Beim Fußball kämen als Ursachen von Augenverletzungen insbesondere Ellenbogen oder Finger der Gegen- und Mitspieler zum Tragen. Berichten 75 Prozent der Amateurboxer über Augenprellungen, so seien sie in 30 Prozent der Fälle von peripheren Netzhautrissen mit oftmals gravierenden Konsequenzen betroffen. »Sport ist zwar generell gesund und somit unumgänglich. Immer jedoch ist mit Blick auf die jeweilige Sportart eine individuelle Risikoabschätzung vorzunehmen«, machte die Ophthalmologin deutlich.
Während von Verletzungen der Augen beim Sport zu 75 Prozent Männer betroffen sind, sind es bei Augenverletzungen durch Feuerwerkskörper mit 40 Prozent insbesondere Kinder und Jugendliche – oft auch beidseitigen (15 Prozent), Tendenz ist steigend. »Besonders alarmierend: Etwa die Hälfte aller Unfälle durch Böller & Co. trifft Zuschauer und Passanten – also Unbeteiligte«, bemerkte Gabel-Pfisterer.
»Es ist die Kombination mechanischer, chemischer und thermischer Einwirkungen, die Feuerwerkskörper so gefährlich macht. Es kann zu schweren Oberflächenverletzungen, stumpfen Augenprellungen oder Zerreißungen des Augapfels kommen, die trotz intensiver Therapie nur mit bleibenden Schäden abheilen«, erläuterte sie.

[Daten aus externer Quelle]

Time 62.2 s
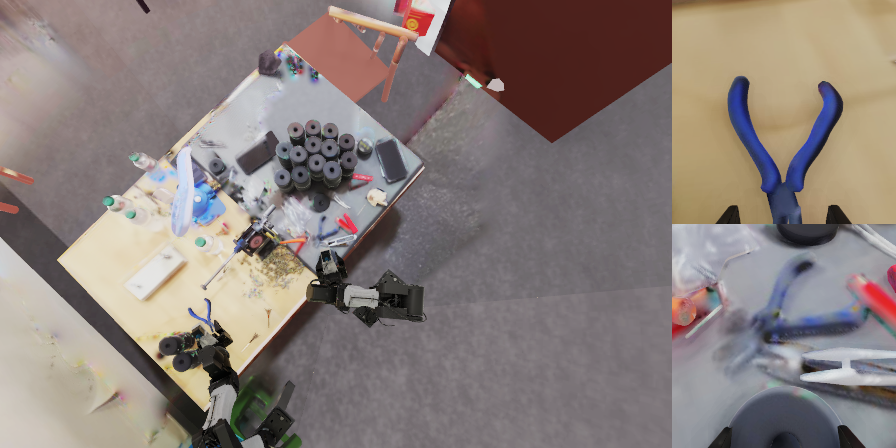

Studiengemäß bleibt nach Abschluss der Behandlung schwerer Augenverletzungen durch Knallkörper zumeist nur eine Sehschärfe von 20 Prozent zurück. Die DOG setzt sich daher nicht nur für die Abgabe von Schutzbrillen beim Kauf von Feuerwerkskörpern, sondern auch für ein Verbot privat genutzter Pyrotechnik ein.
Umsicht beugt vor und kann Schlimmes verhindern: Die Referenten hoben hervor, dass der Anteil beruflich bedingter Verletzungen in Deutschland in den letzten hundert Jahren stark zurückgegangen ist, da die Berufsgenossenschaften die Einhaltung des Arbeitsschutzes kontrollieren und die Maßnahmen zur Arbeitssicherheit stetig verbessern.
Die hohe Zahl schwerer Augenverletzungen bei Verkehrsunfällen habe erst durch die Einführung des Bußgeldes für Gurtmuffel Mitte der 1980er Jahre gesenkt werden können – und das zu 90 Prozent. Allein die Maßnahmen zur Verbesserung der Fahrzeugsicherheit durch den Einbau von Sicherheitsgurten und die bei Verstoß zunächst gebührenfreie gesetzliche Gurtpflicht hätten nicht viel gebracht.